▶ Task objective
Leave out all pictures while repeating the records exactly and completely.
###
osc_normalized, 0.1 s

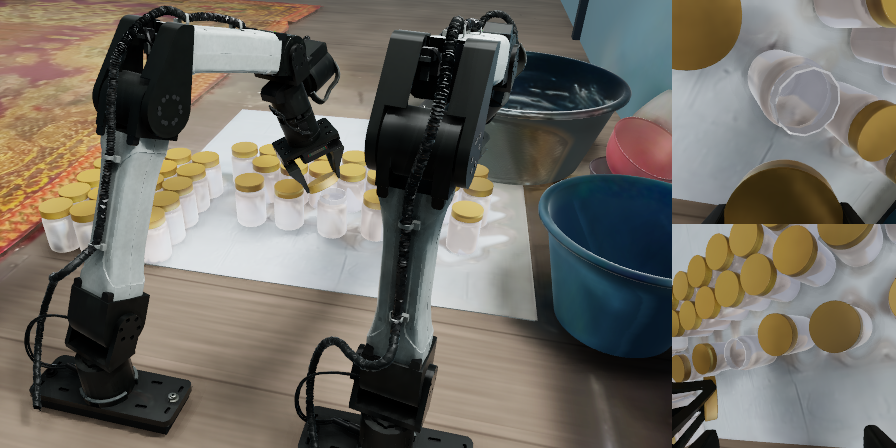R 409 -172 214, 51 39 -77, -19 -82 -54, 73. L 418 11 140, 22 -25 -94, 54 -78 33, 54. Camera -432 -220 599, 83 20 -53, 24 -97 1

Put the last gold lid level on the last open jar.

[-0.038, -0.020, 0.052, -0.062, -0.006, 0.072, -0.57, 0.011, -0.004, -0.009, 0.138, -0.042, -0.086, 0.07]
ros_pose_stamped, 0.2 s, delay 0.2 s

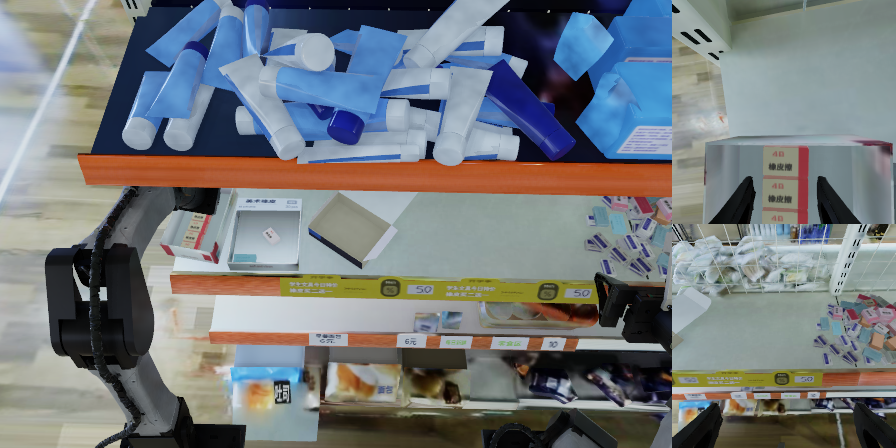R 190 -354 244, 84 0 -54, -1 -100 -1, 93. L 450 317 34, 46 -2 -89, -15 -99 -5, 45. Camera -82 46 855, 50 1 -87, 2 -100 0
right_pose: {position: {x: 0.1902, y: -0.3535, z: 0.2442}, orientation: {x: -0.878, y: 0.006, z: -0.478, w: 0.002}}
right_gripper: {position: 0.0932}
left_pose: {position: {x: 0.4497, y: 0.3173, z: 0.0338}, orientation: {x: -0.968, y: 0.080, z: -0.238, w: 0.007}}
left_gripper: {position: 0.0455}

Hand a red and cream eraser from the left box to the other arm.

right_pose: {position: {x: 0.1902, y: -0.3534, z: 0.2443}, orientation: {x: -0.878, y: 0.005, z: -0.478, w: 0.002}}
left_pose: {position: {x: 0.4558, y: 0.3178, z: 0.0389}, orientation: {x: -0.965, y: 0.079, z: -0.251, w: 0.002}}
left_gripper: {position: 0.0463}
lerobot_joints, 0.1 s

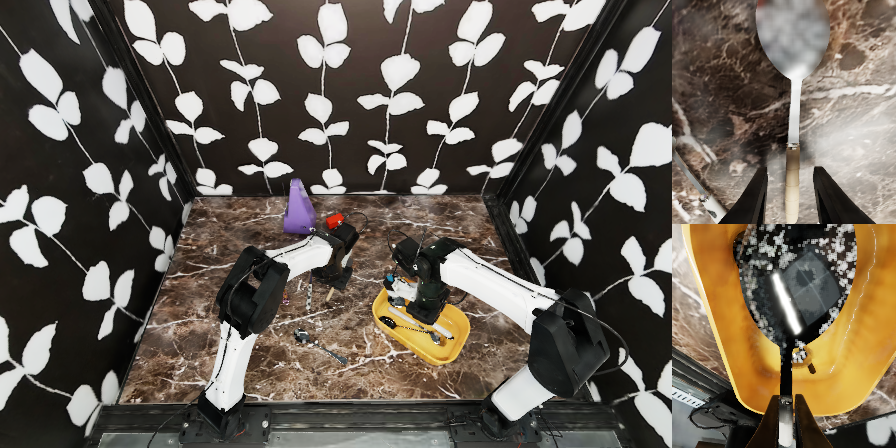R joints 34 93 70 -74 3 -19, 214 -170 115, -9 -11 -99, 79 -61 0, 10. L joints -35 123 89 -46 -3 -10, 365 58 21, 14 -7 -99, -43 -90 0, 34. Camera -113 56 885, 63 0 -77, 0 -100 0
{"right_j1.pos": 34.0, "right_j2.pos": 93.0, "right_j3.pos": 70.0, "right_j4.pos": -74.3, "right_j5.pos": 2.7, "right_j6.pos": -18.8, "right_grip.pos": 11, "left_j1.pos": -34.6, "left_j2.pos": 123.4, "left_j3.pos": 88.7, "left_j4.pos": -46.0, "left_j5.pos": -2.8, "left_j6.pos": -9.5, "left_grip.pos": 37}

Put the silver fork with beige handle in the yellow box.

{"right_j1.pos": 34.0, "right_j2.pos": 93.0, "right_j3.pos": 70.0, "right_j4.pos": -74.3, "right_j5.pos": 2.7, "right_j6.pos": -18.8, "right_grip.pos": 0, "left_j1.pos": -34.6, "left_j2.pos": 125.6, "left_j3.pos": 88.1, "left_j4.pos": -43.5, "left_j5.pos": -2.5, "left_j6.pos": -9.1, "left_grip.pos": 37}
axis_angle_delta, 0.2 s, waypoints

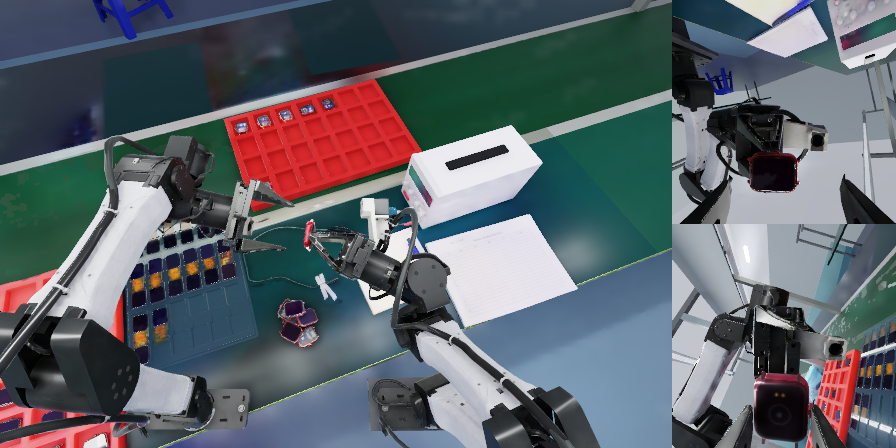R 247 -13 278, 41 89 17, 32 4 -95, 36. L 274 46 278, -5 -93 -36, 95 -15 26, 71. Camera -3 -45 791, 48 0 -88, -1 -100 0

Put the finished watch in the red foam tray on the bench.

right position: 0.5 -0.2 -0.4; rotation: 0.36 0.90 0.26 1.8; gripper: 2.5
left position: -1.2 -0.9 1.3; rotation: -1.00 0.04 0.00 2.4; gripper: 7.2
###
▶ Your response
osc_normalized, 0.1 s

R 409 -172 214, 51 39 -77, -19 -82 -54, 73. L 418 11 140, 22 -25 -94, 54 -78 33, 54. Camera -432 -220 599, 83 20 -53, 24 -97 1

Put the last gold lid level on the last open jar.

[-0.038, -0.020, 0.052, -0.062, -0.006, 0.072, -0.57, 0.011, -0.004, -0.009, 0.138, -0.042, -0.086, 0.07]
ros_pose_stamped, 0.2 s, delay 0.2 s

R 190 -354 244, 84 0 -54, -1 -100 -1, 93. L 450 317 34, 46 -2 -89, -15 -99 -5, 45. Camera -82 46 855, 50 1 -87, 2 -100 0
right_pose: {position: {x: 0.1902, y: -0.3535, z: 0.2442}, orientation: {x: -0.878, y: 0.006, z: -0.478, w: 0.002}}
right_gripper: {position: 0.0932}
left_pose: {position: {x: 0.4497, y: 0.3173, z: 0.0338}, orientation: {x: -0.968, y: 0.080, z: -0.238, w: 0.007}}
left_gripper: {position: 0.0455}

Hand a red and cream eraser from the left box to the other arm.

right_pose: {position: {x: 0.1902, y: -0.3534, z: 0.2443}, orientation: {x: -0.878, y: 0.005, z: -0.478, w: 0.002}}
left_pose: {position: {x: 0.4558, y: 0.3178, z: 0.0389}, orientation: {x: -0.965, y: 0.079, z: -0.251, w: 0.002}}
left_gripper: {position: 0.0463}
lerobot_joints, 0.1 s

R joints 34 93 70 -74 3 -19, 214 -170 115, -9 -11 -99, 79 -61 0, 10. L joints -35 123 89 -46 -3 -10, 365 58 21, 14 -7 -99, -43 -90 0, 34. Camera -113 56 885, 63 0 -77, 0 -100 0
{"right_j1.pos": 34.0, "right_j2.pos": 93.0, "right_j3.pos": 70.0, "right_j4.pos": -74.3, "right_j5.pos": 2.7, "right_j6.pos": -18.8, "right_grip.pos": 11, "left_j1.pos": -34.6, "left_j2.pos": 123.4, "left_j3.pos": 88.7, "left_j4.pos": -46.0, "left_j5.pos": -2.8, "left_j6.pos": -9.5, "left_grip.pos": 37}

Put the silver fork with beige handle in the yellow box.

{"right_j1.pos": 34.0, "right_j2.pos": 93.0, "right_j3.pos": 70.0, "right_j4.pos": -74.3, "right_j5.pos": 2.7, "right_j6.pos": -18.8, "right_grip.pos": 0, "left_j1.pos": -34.6, "left_j2.pos": 125.6, "left_j3.pos": 88.1, "left_j4.pos": -43.5, "left_j5.pos": -2.5, "left_j6.pos": -9.1, "left_grip.pos": 37}
axis_angle_delta, 0.2 s, waypoints

R 247 -13 278, 41 89 17, 32 4 -95, 36. L 274 46 278, -5 -93 -36, 95 -15 26, 71. Camera -3 -45 791, 48 0 -88, -1 -100 0

Put the finished watch in the red foam tray on the bench.

right position: 0.5 -0.2 -0.4; rotation: 0.36 0.90 0.26 1.8; gripper: 2.5
left position: -1.2 -0.9 1.3; rotation: -1.00 0.04 0.00 2.4; gripper: 7.2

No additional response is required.